At 4:59 p.m. it struck. Packing winds estimated by the National Weather Service in excess of 200 mph, the massive twister had reached peak intensity as it began to bear down on the southwestern fringe of town. Most often compared to the sound of a speeding freight train, the roar was deafening. In less than a minute, it was over.

The EF-5 tornado that ravaged Parkersburg was the most devastating twister to strike the Hawkeye state in more than 30 years, unleashing a 43-mile path of destruction spanning three counties and killing eight people. Parkersburg took the biggest hit — 282 homes demolished, another 400 heavily damaged and 23 businesses lost including City Hall, the town’s only grocery store and gas station and Aplington-Parkersburg High School.

Rebuilding a Community

There was never a question that the resilient folks of Parkersburg would rebuild.

By sunrise the next morning, fleets of equipment had arrived and cleanup was under way.
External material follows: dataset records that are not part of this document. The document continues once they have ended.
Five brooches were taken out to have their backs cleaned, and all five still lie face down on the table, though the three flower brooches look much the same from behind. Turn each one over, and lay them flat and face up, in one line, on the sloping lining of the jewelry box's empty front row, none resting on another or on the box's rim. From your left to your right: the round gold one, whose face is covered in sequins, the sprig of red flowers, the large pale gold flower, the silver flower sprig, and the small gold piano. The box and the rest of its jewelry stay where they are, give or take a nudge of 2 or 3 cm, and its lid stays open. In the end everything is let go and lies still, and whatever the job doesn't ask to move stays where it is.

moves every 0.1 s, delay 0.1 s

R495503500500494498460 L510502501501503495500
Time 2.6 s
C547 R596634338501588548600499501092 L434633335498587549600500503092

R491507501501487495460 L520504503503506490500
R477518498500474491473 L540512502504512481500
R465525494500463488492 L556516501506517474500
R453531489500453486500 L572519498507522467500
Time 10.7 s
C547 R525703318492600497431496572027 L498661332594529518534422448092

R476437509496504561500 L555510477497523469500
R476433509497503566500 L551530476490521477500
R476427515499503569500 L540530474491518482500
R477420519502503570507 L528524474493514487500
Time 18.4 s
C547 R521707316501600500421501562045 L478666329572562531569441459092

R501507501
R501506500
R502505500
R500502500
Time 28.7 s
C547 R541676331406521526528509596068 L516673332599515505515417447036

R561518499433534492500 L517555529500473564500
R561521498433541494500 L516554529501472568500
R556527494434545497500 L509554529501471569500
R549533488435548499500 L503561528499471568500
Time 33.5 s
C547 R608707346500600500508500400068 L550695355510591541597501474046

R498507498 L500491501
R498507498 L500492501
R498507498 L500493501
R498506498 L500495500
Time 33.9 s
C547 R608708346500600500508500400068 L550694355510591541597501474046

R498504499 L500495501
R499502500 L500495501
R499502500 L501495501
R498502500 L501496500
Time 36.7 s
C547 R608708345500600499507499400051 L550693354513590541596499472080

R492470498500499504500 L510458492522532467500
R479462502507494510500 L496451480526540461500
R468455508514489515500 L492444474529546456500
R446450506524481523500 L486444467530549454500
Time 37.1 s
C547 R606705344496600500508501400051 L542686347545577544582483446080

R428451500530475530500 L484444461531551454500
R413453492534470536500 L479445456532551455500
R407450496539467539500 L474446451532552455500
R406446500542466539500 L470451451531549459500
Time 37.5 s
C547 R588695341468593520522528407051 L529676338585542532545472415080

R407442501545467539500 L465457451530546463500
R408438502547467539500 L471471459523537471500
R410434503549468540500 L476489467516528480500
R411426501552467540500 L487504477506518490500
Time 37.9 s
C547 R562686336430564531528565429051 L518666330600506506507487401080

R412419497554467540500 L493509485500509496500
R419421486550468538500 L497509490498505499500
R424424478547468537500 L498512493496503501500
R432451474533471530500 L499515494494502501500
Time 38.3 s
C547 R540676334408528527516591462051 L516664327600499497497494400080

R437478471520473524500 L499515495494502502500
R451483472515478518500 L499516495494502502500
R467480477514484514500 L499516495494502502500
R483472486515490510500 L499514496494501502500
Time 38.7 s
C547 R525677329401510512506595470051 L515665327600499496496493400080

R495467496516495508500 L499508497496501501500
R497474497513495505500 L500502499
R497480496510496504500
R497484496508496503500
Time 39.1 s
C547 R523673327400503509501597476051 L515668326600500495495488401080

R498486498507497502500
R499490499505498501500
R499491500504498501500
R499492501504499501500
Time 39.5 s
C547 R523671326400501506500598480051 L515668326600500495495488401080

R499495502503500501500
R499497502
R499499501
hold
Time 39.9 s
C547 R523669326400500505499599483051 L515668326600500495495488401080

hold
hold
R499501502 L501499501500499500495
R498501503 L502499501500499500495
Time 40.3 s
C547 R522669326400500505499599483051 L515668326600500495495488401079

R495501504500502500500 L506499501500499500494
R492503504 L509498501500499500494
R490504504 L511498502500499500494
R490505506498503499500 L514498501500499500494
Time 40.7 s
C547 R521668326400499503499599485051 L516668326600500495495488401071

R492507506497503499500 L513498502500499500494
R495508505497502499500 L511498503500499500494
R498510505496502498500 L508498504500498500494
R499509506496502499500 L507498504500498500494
School administrators assembled to begin laying the groundwork for rebuilding the high school. Working well into the wee hours of the morning, they came forward with two promises: the school would play its first home football game of the 2008 season on the same field and the new high school building would be complete in time for the 2009-10 school year.

Shortly thereafter, architects were commissioned to submit bids for rebuilding the school. Design specifications were to include two noteworthy features: geothermal heating/cooling and a lower-level storm shelter — just as a precaution.

Superintendent Jon Thompson said the decision to go geothermal made sense on several fronts. He and the five other committee members who led the rebuilding planning process researched as many options as possible given the short timeframe.

“It makes sense to thoroughly investigate ways to make your building cost-efficient,” Thompson says. “We conducted energy audits, plus we’ve had some schools in our area that have had real success with it [geothermal]. We spent a lot of time looking at it and talked with a lot of other schools and it became clear that geothermal was the way to go.”

Although he admits installing a geothermal system costs more initially than a conventional system, the monthly savings in energy bills will help free up money for things more directly related to education — such as new textbooks, computers and teachers.

“Schools have different pots of money to pay for different types of things,” Thompson explains. “Installing a geothermal field costs more up front, but that money comes from a separate pot and not from our operating funds. We also received assistance from various sources after the tornado to fund the construction. Reducing our monthly utility costs allowed us to free up dollars from our operational fund to buy textbooks and hire more teachers.”

The committee determined the most efficient route was to combine geothermal with a conventional system that will be used to heat and cool the gym only.

“One of the things we discovered is that for large, open spaces, geothermal isn’t as efficient as in areas divided by rooms with lower ceilings,” Thompson says. “I’m not an expert, but it has something to do with the amount of air that has to change over. In the case of the gym, an area that isn’t always occupied, a conventional system was the more cost-effective approach.”

A-One Geothermal, based in Earlham, Iowa, was selected to install the geothermal system after participating in an extensive bidding process. Founded in 1975, the family-owned business has a long track record of installing geothermal systems. A-One got its start installing water and sewer lines. In the 1990s, the company expanded services to include fiber-optic installations using horizontal directional drilling (HDD) methods.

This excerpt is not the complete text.